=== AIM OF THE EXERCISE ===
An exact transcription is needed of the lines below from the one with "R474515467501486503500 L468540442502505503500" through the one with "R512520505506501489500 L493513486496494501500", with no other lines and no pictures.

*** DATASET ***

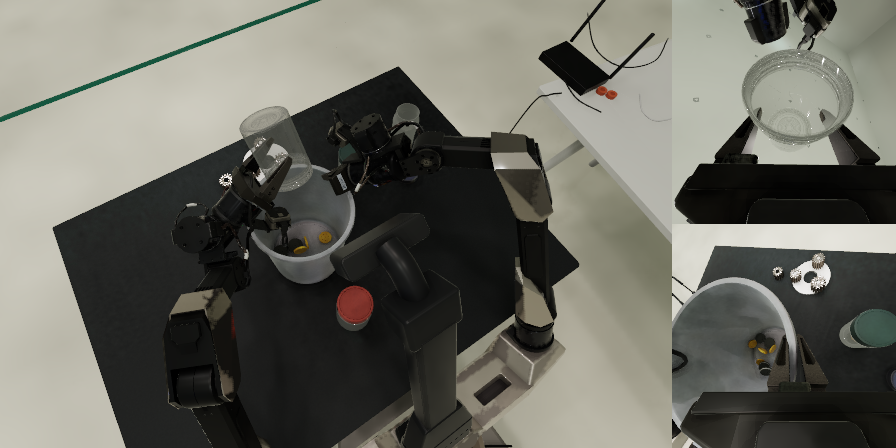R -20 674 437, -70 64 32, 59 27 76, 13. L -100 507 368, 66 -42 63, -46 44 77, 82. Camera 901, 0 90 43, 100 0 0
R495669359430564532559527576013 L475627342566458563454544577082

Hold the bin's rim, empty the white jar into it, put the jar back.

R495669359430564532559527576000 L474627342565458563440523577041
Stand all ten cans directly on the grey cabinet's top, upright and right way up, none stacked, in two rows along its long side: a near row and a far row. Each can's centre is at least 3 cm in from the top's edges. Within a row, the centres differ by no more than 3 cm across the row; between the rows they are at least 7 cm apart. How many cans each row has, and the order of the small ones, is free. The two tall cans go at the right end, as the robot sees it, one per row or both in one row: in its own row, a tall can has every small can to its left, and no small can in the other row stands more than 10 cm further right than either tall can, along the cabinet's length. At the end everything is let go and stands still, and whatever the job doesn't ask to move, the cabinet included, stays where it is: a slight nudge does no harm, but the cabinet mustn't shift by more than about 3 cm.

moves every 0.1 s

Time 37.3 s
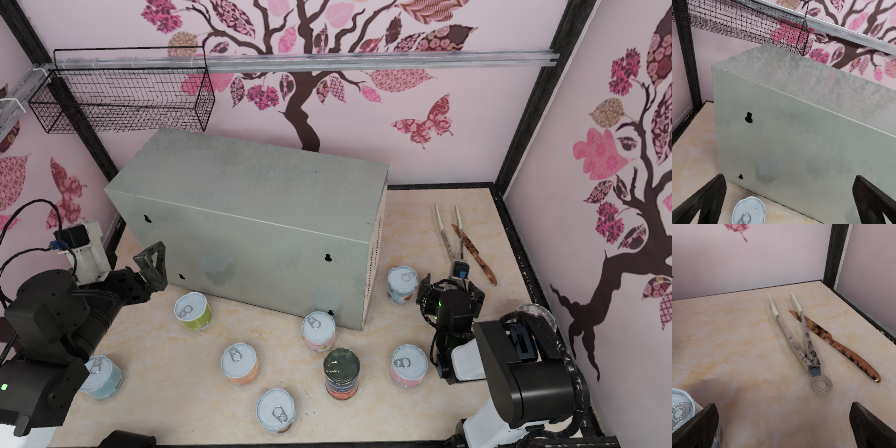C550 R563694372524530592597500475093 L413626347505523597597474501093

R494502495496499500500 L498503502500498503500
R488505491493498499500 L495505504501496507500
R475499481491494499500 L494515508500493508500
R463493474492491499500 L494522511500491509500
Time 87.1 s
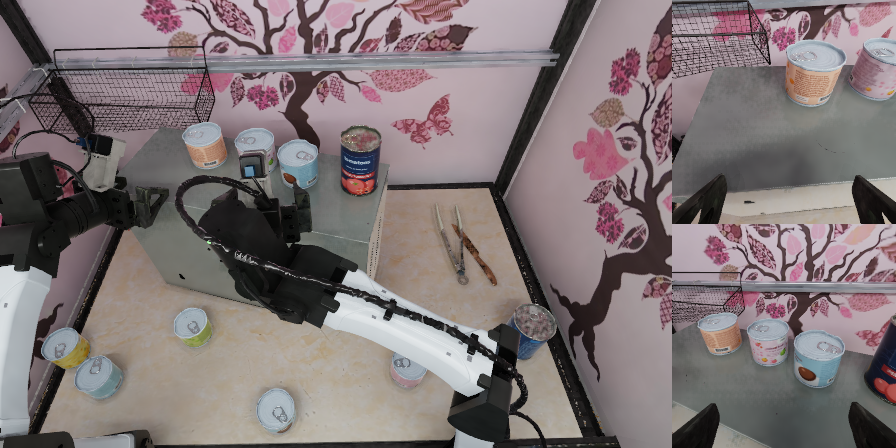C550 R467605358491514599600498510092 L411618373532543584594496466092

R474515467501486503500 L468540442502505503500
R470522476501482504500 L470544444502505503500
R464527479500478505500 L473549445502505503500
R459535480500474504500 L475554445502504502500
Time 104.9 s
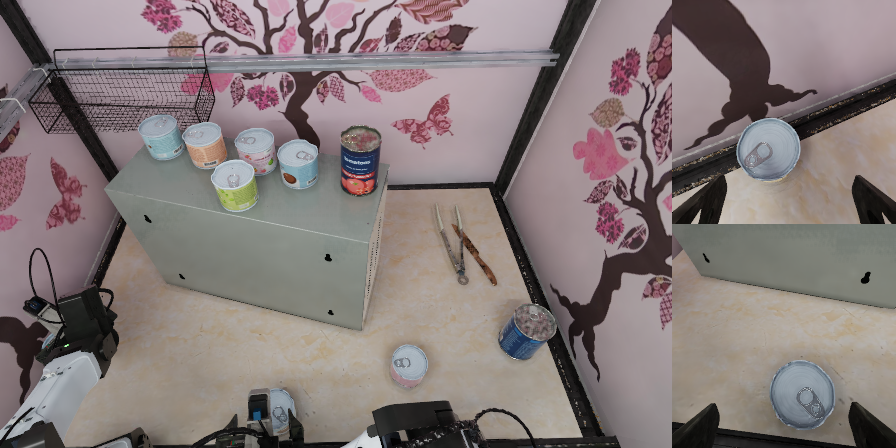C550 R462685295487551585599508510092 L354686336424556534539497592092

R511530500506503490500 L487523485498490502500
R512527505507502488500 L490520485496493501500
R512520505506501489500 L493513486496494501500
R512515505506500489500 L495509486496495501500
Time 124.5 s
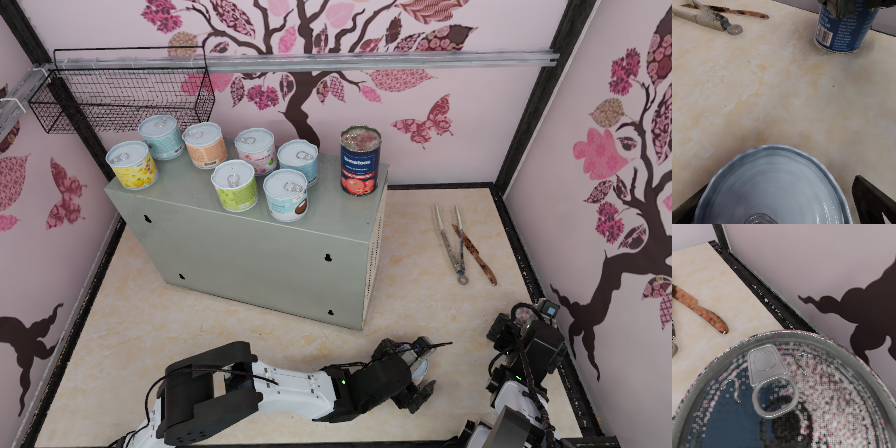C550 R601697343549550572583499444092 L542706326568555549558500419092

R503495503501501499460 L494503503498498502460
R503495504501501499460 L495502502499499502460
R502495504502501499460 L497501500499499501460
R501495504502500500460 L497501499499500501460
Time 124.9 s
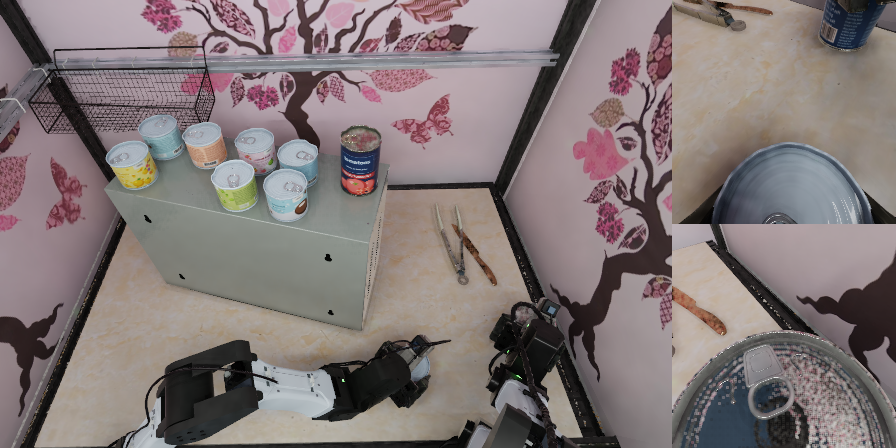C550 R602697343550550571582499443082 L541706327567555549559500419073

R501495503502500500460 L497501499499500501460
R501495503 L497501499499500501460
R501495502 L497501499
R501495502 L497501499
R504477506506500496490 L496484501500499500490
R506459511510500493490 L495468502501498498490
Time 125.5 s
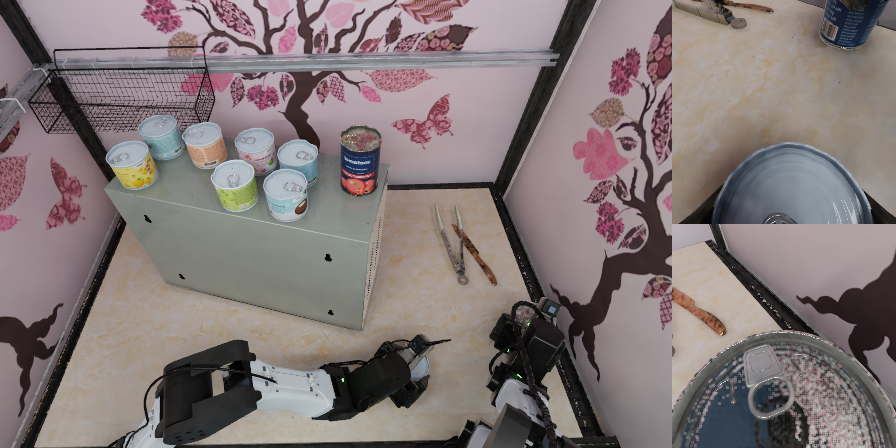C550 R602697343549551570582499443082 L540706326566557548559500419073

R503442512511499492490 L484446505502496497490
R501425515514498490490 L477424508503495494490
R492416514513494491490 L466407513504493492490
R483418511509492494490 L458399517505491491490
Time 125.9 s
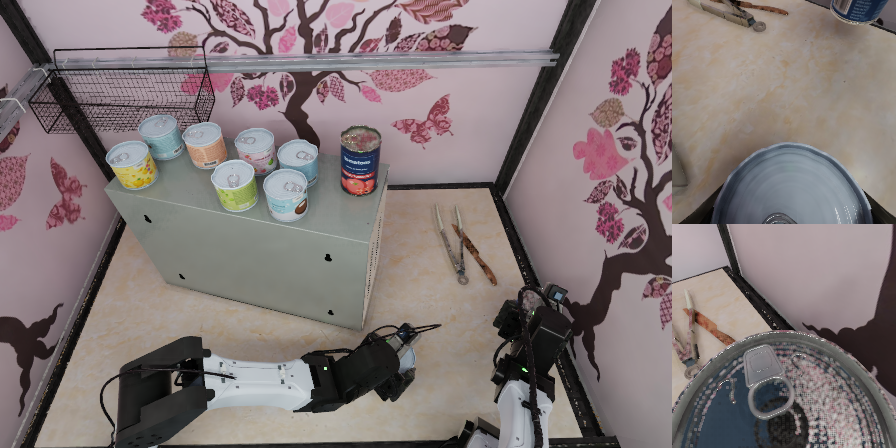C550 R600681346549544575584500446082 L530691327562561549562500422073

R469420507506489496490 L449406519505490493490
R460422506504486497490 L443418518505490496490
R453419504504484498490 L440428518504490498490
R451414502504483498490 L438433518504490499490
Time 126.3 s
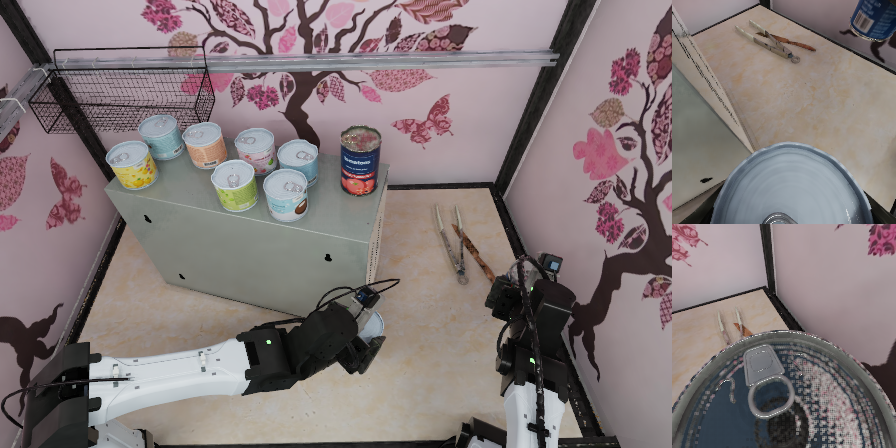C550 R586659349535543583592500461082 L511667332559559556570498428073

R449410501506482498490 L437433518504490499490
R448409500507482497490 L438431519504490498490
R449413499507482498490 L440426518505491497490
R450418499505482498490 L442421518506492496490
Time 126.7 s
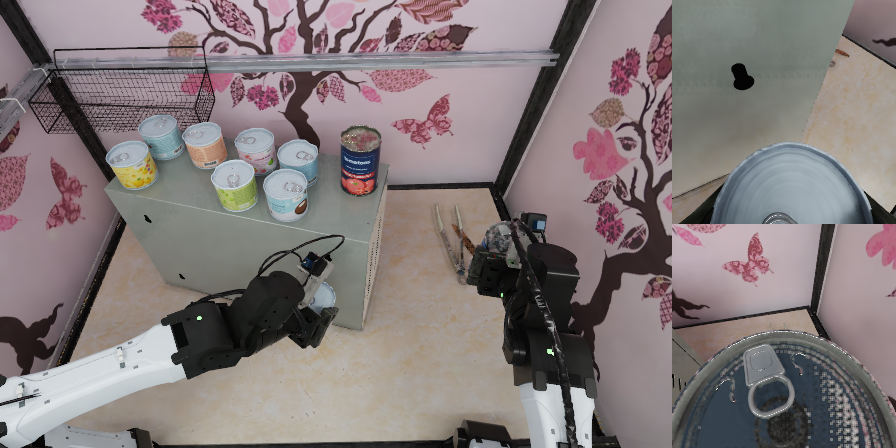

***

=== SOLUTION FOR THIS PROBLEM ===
R474515467501486503500 L468540442502505503500
R470522476501482504500 L470544444502505503500
R464527479500478505500 L473549445502505503500
R459535480500474504500 L475554445502504502500
Time 104.9 s
C550 R462685295487551585599508510092 L354686336424556534539497592092

R511530500506503490500 L487523485498490502500
R512527505507502488500 L490520485496493501500
R512520505506501489500 L493513486496494501500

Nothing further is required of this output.